So I’m sitting at lunch with some of the other speakers at a recent commercial loan workout conference (I was speaking on the use of receivers to complete and sell new housing projects), and someone mentions that vulture investors are buying, and in some cases foreclosing on, CFD and Mello Roos bonds to acquire distressed tract housing developments.He goes on to explain that the construction loans that finance new tract housing developments are frequently subordinated to the Community Facilities District (CFD) or Mello Roos bonds that are used by developers to finance the extensive and expensive infrastructure (streets, sidewalks, utilities, etc.) in a new housing subdivision.

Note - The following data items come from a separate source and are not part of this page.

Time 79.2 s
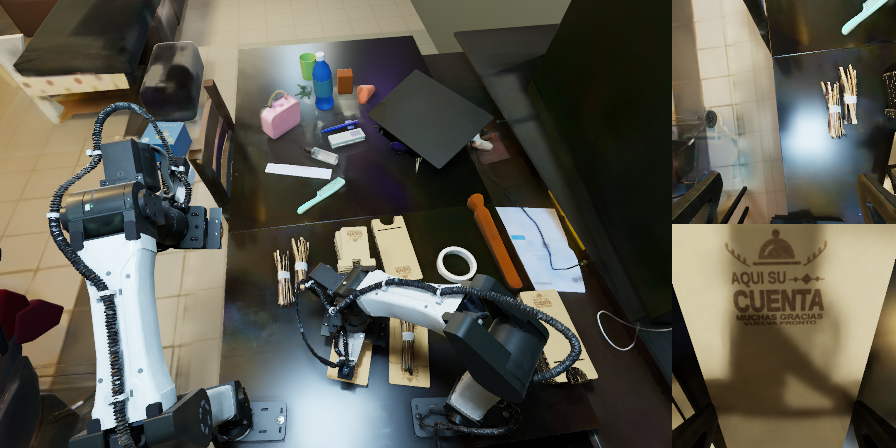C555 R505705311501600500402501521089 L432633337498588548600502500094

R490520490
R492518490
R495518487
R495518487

As a result, when no one is making the bond payments, since the developer is gone and there are no homeowners yet to make the bond payments, the bond holder can foreclose on the housing subdivision – wiping out the construction lender, and everyone else with lower priority liens.

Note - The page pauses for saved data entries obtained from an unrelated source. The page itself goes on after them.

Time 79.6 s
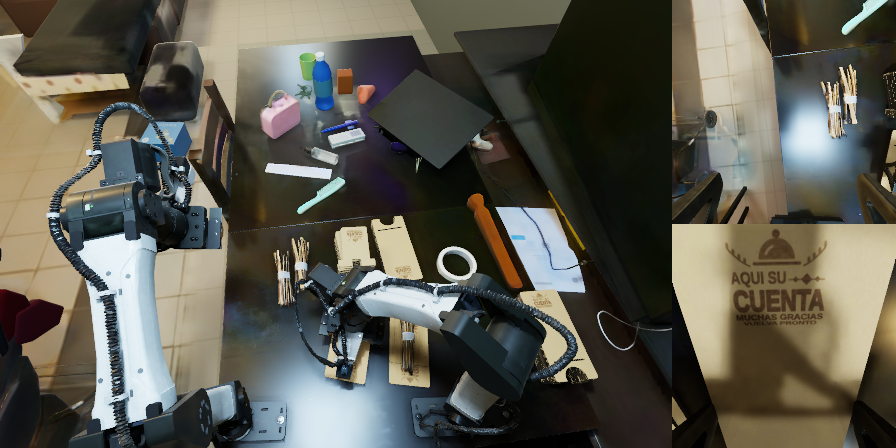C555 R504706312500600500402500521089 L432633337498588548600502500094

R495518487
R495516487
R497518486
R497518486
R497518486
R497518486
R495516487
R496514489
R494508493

That leaves the construction lender with three options: 1) Bring the CFD bonds current and keep them current (through the developer or a receiver, or after they’ve completed their foreclosure); 2) Try to buy the bonds outright; or,  3) Lose the housing subdivision (the colateral) to foreclosure by the bondholder.

As a result, vulture investors are starting to look for non-performing CFD bonds and buying them at steep discounts to their face value, with the expectation that they will receive a very high return if the bonds are brought current, or to acquire the underlying real estate at a deep discount and then resell it to another developer.

It’s a pure financial play, so these vulture bond investors are particularly focused on housing subdivisions with completed entitlements and construction. If entitlements are not yet perfected, then they’re forced to become developers themselves in order to preserve the public agency approvals. Incomplete construction makes for a fairly complex and lengthy due diligence effort to determine the additional cost to complete the subdivision infrastructure. Both represent challenges that most of these investors are not equipped to address.

So, if construction lenders don’t have enough problems already, they need to be on the lookout for defaulted CFD and Mello Roos bonds on their non-performing housing subdivision construction loans. It’s no longer enough to just focus on the non-performing developer and guarantor that sits above you in priority, you’ve got be looking out below.